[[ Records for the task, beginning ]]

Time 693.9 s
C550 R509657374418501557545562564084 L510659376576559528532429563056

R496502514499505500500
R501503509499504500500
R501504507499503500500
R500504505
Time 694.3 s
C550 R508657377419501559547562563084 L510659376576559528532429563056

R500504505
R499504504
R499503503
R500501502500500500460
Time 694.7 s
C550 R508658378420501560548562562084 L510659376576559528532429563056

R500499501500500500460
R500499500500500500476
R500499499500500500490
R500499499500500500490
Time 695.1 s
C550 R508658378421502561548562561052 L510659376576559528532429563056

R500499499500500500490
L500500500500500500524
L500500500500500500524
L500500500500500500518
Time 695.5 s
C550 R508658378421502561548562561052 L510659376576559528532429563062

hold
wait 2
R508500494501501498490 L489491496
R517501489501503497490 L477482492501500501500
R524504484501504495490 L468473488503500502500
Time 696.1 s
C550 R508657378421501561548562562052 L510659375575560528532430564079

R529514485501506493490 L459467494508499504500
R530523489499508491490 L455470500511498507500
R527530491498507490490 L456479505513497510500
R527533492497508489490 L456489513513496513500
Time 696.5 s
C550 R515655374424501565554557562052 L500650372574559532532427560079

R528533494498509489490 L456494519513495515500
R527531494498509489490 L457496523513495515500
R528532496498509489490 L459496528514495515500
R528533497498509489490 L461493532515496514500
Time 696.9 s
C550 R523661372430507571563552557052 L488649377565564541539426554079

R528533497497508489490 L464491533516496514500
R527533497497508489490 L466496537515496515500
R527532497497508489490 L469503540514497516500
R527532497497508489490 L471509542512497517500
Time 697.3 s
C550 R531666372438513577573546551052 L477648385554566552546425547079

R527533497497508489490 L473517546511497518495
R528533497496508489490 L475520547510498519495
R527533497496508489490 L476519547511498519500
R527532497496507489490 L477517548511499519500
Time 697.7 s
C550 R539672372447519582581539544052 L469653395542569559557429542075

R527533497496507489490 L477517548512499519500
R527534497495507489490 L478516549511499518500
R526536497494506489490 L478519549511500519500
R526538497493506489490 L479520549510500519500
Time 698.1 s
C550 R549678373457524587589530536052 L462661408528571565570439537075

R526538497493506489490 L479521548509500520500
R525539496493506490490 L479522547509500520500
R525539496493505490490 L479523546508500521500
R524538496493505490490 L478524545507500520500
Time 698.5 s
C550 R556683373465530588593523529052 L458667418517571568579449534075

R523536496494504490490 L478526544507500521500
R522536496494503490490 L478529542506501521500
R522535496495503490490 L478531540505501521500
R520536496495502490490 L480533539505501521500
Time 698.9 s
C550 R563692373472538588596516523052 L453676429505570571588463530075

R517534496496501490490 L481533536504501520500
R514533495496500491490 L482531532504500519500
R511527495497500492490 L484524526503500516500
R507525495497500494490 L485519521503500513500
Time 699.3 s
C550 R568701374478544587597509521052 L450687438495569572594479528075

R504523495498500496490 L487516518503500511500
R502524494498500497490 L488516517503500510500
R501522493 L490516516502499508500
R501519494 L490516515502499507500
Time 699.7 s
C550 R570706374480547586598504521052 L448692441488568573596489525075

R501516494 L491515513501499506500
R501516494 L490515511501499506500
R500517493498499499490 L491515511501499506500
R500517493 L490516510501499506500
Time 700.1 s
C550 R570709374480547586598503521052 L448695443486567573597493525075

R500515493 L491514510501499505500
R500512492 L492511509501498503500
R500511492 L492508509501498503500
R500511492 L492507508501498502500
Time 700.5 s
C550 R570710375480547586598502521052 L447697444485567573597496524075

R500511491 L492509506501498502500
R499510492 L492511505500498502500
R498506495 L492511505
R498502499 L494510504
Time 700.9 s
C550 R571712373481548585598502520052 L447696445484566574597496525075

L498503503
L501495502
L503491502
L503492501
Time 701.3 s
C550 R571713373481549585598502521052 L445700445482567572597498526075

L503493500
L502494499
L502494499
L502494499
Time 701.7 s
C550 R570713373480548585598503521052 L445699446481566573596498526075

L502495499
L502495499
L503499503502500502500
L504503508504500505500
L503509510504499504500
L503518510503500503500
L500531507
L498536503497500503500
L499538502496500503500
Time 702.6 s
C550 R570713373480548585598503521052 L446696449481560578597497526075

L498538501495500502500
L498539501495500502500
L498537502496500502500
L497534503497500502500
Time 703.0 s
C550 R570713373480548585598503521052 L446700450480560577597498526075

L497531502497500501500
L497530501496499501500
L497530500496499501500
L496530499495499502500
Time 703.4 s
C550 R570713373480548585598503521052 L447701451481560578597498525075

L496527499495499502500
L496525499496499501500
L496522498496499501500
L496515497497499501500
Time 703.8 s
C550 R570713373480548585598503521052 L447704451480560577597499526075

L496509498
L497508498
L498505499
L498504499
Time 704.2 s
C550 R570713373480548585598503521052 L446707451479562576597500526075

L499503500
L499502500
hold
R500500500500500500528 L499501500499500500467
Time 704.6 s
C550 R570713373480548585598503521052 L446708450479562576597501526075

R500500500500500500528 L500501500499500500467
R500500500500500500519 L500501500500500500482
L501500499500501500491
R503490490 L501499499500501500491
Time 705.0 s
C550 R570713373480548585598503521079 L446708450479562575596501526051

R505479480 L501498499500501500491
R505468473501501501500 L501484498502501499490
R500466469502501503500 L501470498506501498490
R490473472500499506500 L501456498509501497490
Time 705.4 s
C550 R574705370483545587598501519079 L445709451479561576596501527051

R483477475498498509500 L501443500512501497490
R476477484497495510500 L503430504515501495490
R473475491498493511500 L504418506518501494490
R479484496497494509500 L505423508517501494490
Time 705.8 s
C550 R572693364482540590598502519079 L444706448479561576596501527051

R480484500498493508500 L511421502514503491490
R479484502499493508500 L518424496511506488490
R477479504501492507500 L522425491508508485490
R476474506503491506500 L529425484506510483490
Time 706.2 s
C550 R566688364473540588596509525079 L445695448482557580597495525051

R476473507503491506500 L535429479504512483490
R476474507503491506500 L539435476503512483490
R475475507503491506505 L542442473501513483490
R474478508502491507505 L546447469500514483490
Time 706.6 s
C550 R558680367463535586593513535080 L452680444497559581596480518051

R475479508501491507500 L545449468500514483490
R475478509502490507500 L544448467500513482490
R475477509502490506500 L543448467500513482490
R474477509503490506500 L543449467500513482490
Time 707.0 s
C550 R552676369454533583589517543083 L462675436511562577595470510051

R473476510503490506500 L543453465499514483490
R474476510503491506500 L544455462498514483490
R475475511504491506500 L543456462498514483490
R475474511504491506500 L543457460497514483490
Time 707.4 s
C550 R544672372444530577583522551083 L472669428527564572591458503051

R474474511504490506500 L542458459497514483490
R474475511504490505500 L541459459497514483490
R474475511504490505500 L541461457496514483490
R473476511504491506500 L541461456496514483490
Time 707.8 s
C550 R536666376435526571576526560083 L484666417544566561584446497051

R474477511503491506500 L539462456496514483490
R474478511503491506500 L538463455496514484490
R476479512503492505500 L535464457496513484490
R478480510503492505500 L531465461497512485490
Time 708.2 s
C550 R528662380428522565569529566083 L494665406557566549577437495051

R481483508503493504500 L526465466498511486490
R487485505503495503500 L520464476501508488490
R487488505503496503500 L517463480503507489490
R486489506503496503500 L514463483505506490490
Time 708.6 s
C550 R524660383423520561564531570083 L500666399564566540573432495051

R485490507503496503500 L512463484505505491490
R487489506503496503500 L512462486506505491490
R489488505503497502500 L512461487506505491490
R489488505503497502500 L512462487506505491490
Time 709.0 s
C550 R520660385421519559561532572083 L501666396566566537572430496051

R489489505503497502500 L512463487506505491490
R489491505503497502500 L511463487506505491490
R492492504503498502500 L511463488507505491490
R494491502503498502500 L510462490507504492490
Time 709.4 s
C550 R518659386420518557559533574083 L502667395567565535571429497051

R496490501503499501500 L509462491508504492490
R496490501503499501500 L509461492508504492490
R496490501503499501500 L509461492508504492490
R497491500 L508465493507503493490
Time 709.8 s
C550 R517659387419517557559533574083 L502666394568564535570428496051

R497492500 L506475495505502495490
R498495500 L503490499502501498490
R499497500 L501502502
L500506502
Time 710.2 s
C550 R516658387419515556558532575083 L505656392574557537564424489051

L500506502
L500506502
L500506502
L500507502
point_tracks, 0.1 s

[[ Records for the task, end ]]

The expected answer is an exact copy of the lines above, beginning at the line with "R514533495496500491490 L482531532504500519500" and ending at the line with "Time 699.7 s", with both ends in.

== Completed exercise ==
R514533495496500491490 L482531532504500519500
R511527495497500492490 L484524526503500516500
R507525495497500494490 L485519521503500513500
Time 699.3 s
C550 R568701374478544587597509521052 L450687438495569572594479528075

R504523495498500496490 L487516518503500511500
R502524494498500497490 L488516517503500510500
R501522493 L490516516502499508500
R501519494 L490516515502499507500
Time 699.7 s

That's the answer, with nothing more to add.